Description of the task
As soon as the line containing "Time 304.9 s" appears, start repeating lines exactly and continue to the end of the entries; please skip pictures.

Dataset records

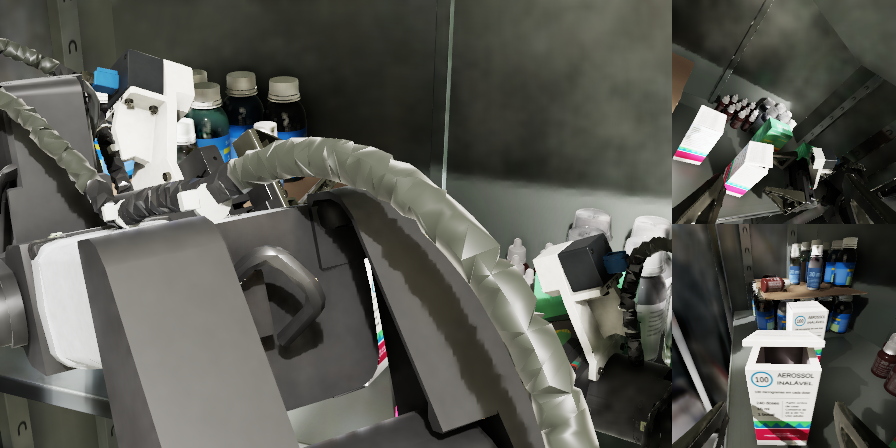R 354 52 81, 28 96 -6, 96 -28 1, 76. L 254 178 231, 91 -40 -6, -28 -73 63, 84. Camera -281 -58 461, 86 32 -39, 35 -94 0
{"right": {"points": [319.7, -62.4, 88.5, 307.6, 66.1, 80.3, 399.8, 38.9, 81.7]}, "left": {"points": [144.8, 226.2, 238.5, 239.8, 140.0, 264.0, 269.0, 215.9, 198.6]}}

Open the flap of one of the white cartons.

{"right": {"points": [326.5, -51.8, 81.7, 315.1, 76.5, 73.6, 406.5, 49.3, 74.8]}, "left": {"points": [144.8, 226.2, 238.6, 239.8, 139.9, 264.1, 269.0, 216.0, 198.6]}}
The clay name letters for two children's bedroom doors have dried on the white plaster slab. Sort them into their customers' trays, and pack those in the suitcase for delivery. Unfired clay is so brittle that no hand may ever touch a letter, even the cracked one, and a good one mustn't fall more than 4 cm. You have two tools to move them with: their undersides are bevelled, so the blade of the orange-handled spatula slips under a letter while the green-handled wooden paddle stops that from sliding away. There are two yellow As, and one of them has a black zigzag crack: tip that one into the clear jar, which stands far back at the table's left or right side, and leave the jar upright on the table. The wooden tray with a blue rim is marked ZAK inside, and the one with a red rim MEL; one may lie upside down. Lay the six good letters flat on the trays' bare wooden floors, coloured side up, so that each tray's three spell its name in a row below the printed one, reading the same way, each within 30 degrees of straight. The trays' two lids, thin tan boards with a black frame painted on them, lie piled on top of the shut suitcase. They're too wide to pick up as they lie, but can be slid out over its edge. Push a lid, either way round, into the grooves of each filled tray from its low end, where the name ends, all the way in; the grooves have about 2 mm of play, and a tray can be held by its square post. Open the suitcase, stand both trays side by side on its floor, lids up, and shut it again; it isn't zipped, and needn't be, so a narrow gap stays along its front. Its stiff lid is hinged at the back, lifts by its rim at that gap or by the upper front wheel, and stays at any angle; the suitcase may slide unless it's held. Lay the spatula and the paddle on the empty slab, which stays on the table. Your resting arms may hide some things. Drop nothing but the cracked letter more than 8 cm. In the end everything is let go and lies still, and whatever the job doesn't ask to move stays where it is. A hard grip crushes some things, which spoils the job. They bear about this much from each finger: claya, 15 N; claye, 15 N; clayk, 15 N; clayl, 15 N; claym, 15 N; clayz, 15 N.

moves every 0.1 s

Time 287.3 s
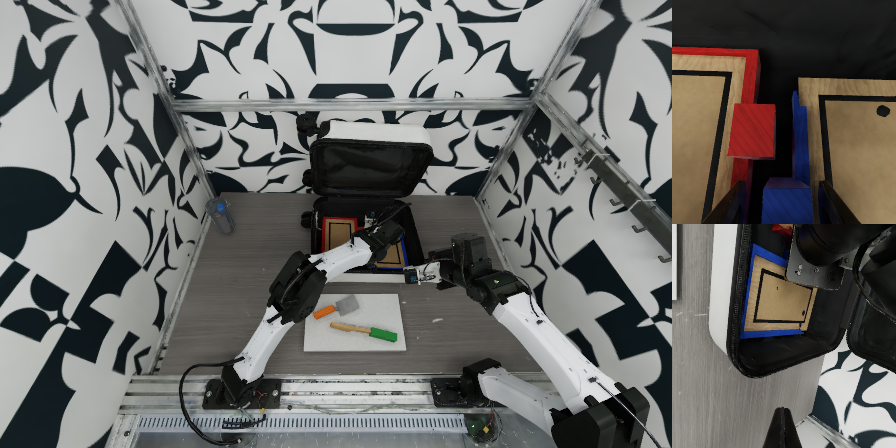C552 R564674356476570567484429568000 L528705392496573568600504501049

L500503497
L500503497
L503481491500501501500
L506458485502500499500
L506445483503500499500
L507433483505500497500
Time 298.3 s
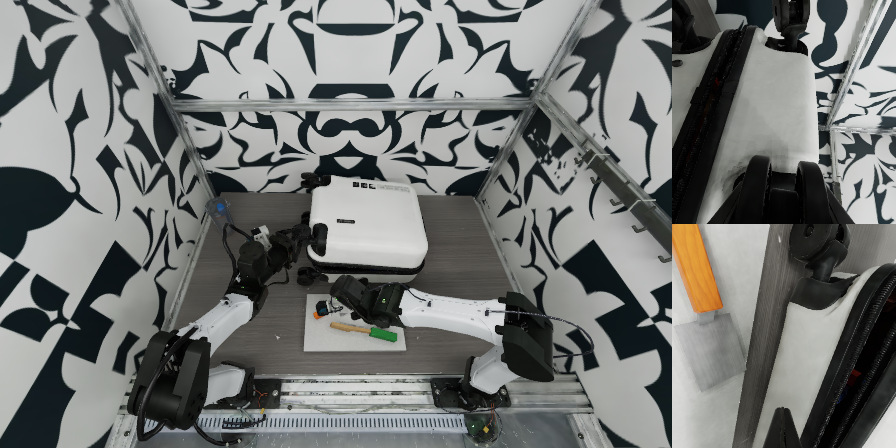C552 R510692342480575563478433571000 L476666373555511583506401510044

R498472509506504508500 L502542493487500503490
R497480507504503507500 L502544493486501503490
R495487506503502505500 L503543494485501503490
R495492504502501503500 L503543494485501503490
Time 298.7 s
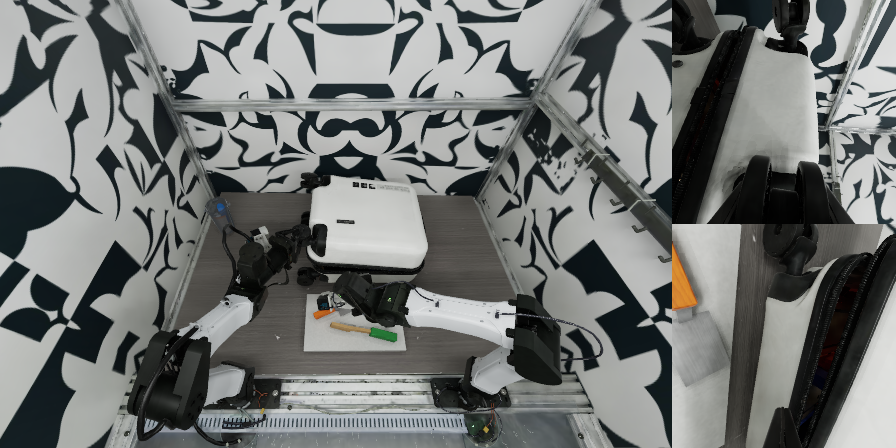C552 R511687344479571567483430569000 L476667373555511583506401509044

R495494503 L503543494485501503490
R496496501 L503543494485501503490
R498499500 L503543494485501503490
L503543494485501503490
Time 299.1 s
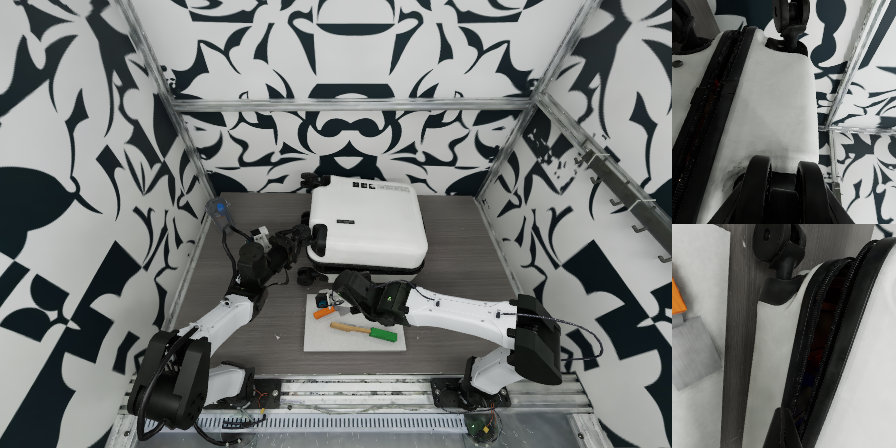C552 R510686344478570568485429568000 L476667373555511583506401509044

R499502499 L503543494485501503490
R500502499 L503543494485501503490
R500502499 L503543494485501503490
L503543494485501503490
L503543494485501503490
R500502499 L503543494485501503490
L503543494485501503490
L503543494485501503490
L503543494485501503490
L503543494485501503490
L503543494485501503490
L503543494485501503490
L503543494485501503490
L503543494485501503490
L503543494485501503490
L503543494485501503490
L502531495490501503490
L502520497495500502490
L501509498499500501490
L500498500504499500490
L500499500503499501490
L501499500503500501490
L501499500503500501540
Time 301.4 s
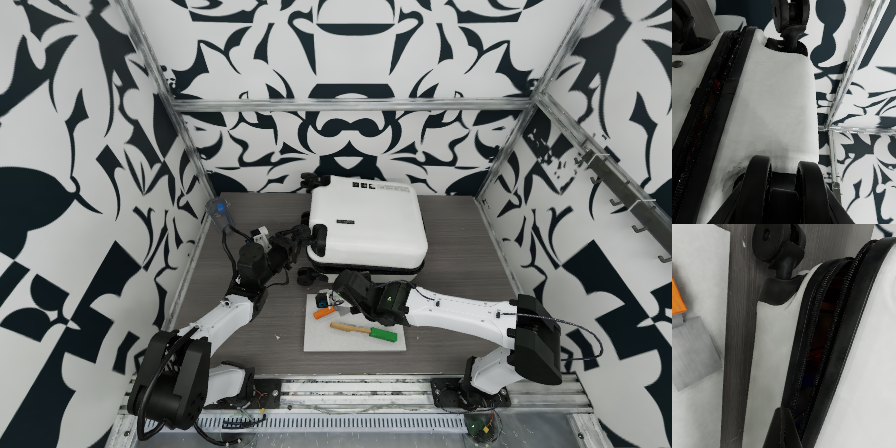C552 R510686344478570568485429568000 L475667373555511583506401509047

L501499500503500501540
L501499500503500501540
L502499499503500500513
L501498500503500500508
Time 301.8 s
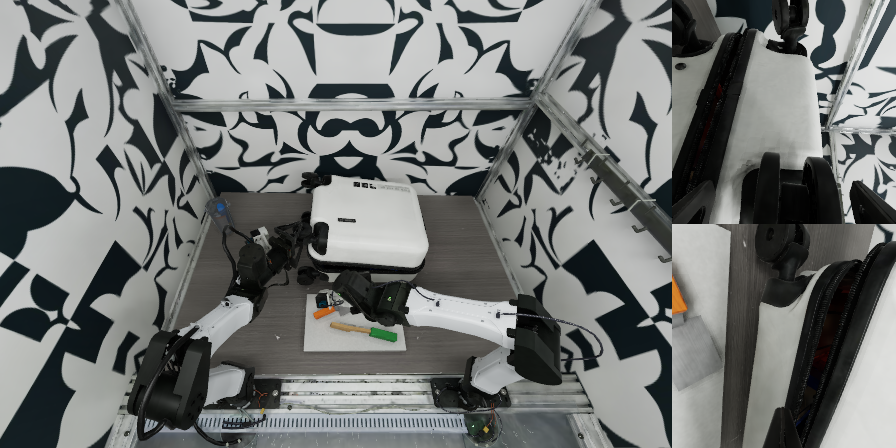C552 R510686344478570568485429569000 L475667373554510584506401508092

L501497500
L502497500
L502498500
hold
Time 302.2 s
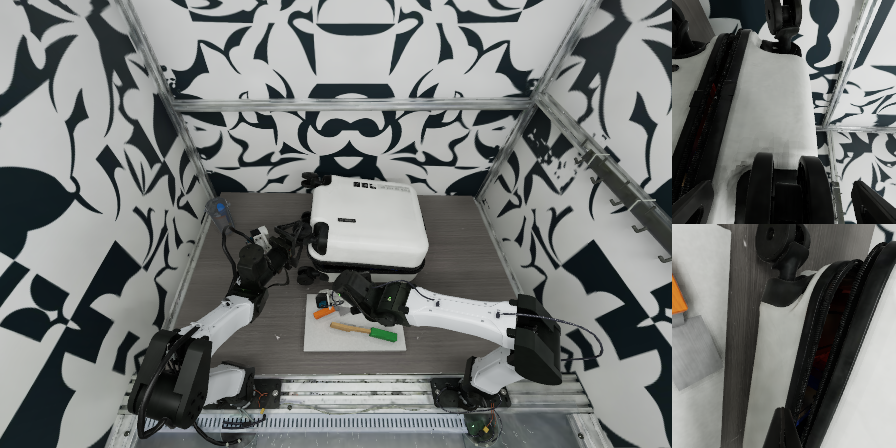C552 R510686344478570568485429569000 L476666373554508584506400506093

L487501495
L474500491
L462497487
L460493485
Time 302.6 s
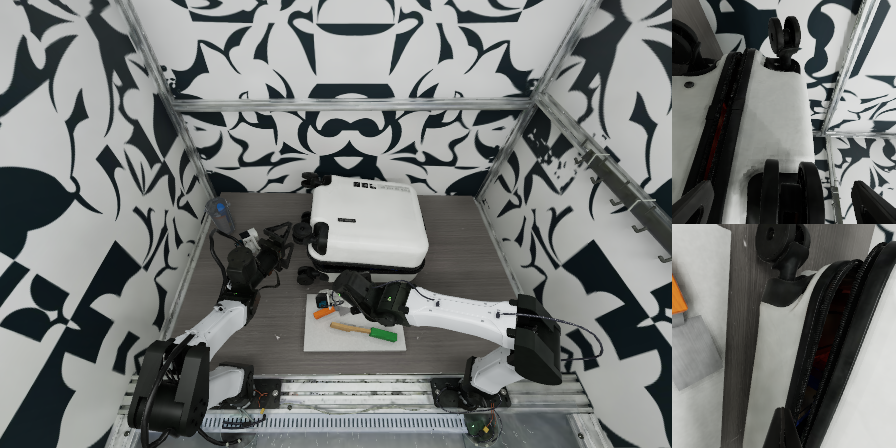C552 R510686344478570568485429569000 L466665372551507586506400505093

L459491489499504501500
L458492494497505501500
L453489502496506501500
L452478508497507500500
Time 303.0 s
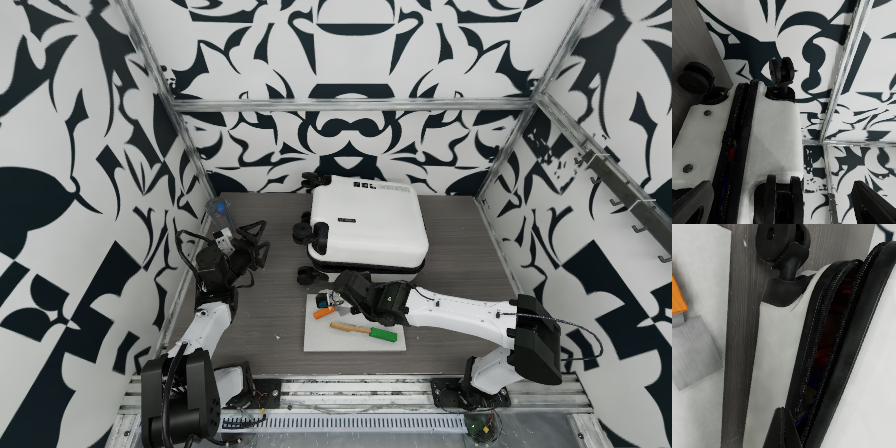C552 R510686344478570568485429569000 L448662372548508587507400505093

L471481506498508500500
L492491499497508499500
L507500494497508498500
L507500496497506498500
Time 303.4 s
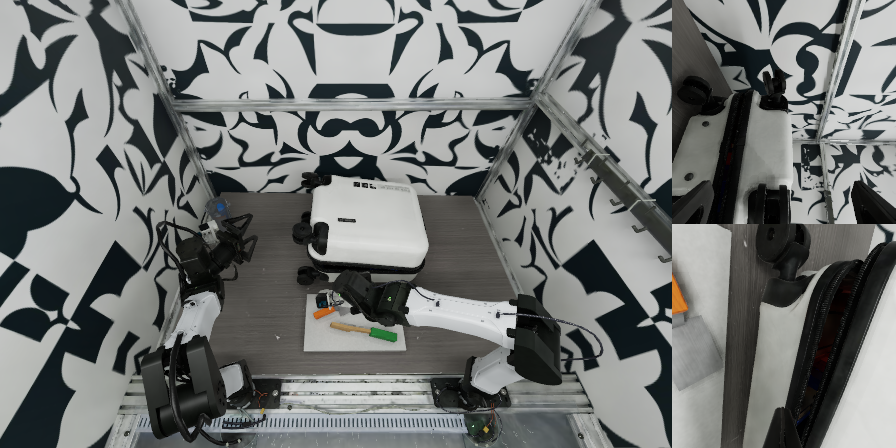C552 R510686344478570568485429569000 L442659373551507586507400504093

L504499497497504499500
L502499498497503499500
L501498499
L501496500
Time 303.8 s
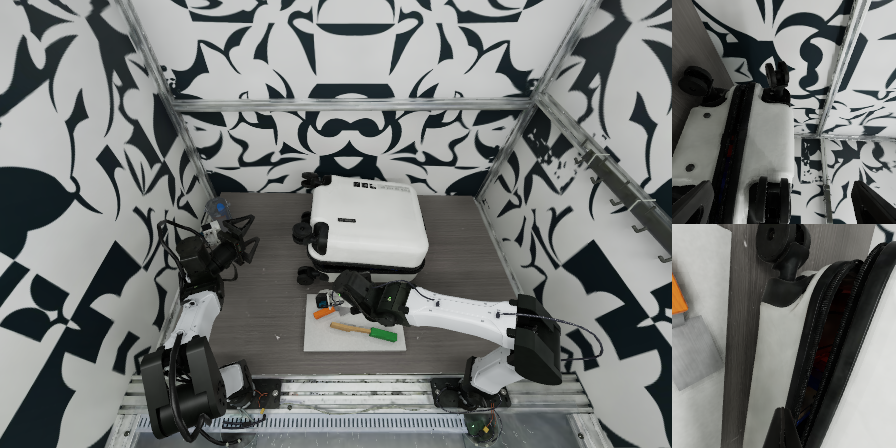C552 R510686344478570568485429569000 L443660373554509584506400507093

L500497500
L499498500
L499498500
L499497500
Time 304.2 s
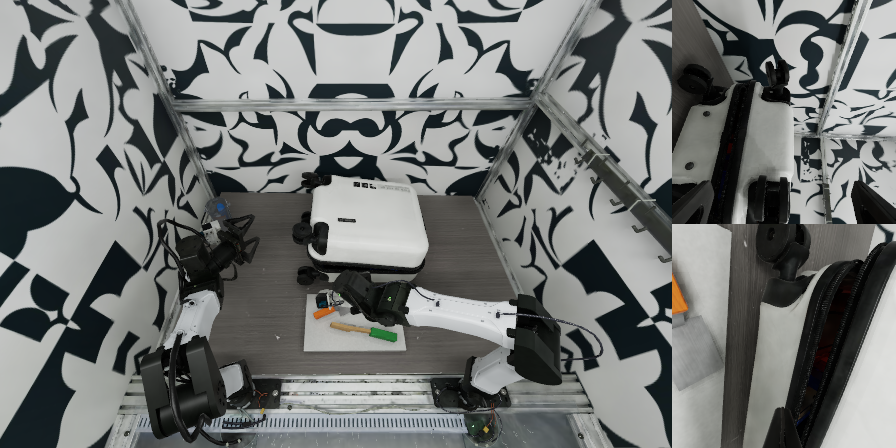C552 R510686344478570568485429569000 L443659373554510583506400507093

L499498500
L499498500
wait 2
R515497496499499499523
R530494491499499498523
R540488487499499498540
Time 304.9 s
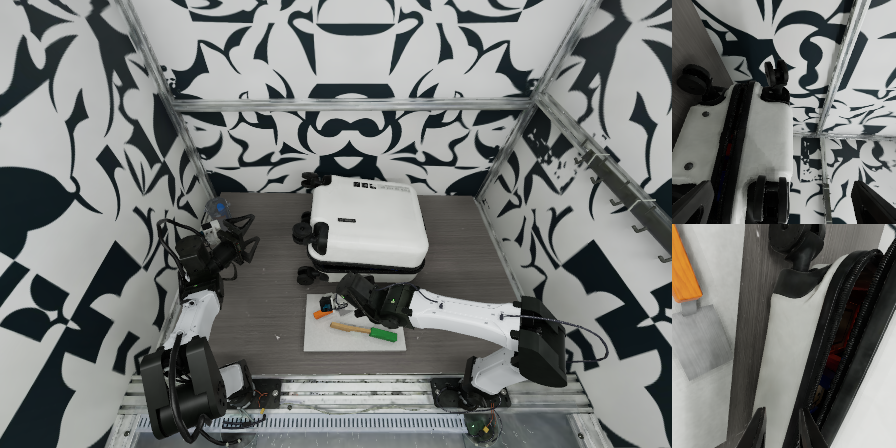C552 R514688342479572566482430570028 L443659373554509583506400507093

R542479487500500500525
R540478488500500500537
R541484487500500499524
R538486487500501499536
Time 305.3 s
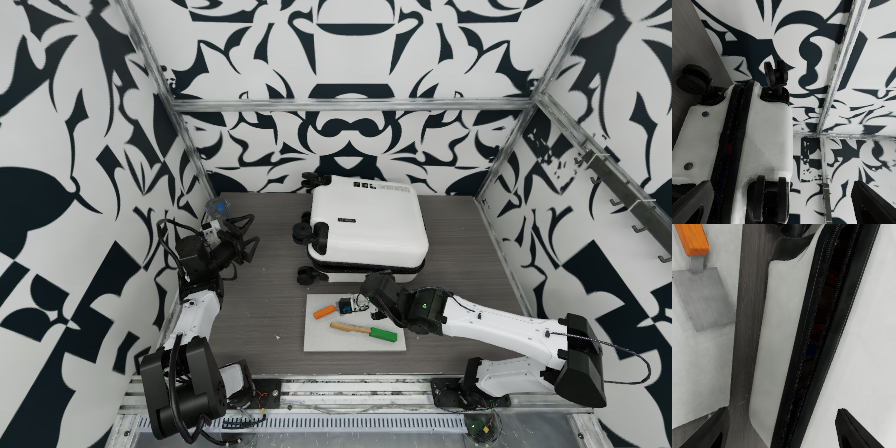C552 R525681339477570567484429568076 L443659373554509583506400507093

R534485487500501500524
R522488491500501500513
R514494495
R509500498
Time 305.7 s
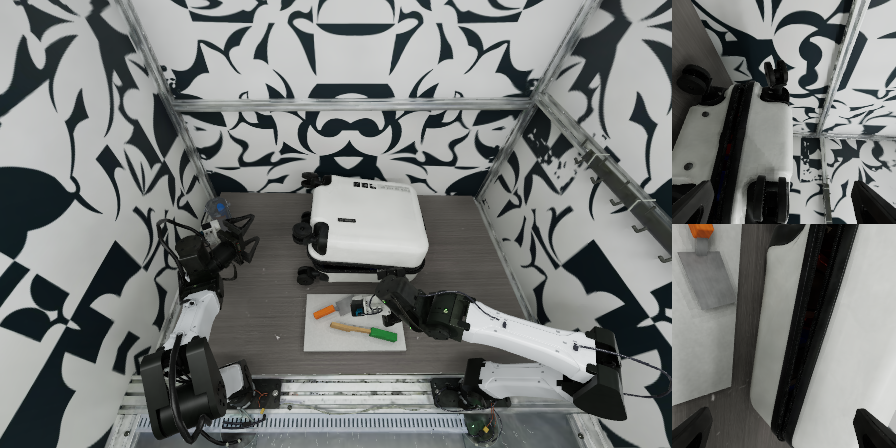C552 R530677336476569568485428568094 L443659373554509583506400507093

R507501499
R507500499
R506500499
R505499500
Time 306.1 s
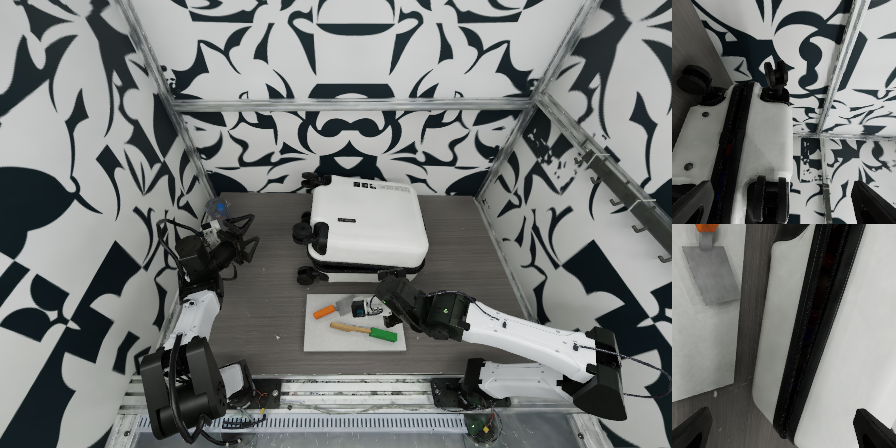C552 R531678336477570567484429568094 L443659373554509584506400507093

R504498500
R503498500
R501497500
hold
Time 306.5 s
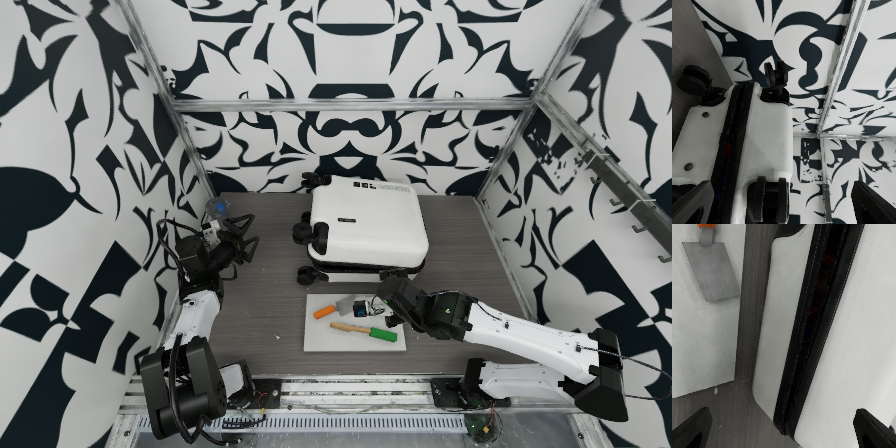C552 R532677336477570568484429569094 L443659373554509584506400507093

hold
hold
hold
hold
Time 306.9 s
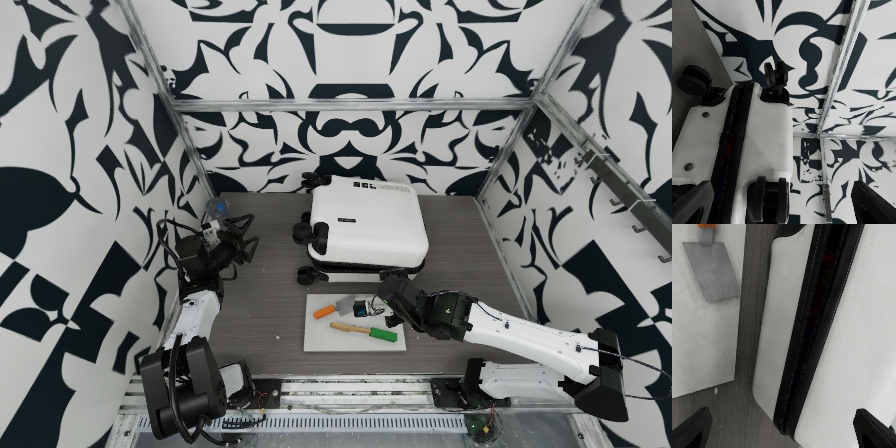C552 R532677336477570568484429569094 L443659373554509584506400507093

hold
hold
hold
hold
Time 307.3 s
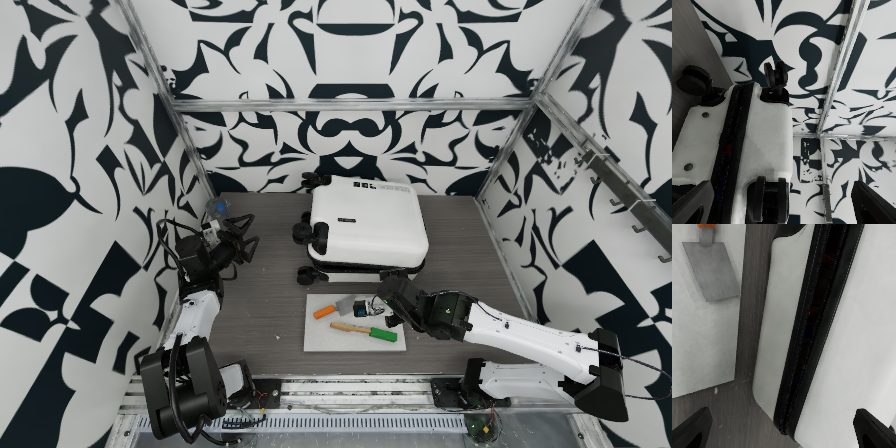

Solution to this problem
Time 304.9 s
C552 R514688342479572566482430570028 L443659373554509583506400507093

R542479487500500500525
R540478488500500500537
R541484487500500499524
R538486487500501499536
Time 305.3 s
C552 R525681339477570567484429568076 L443659373554509583506400507093

R534485487500501500524
R522488491500501500513
R514494495
R509500498
Time 305.7 s
C552 R530677336476569568485428568094 L443659373554509583506400507093

R507501499
R507500499
R506500499
R505499500
Time 306.1 s
C552 R531678336477570567484429568094 L443659373554509584506400507093

R504498500
R503498500
R501497500
hold
Time 306.5 s
C552 R532677336477570568484429569094 L443659373554509584506400507093

hold
hold
hold
hold
Time 306.9 s
C552 R532677336477570568484429569094 L443659373554509584506400507093

hold
hold
hold
hold
Time 307.3 s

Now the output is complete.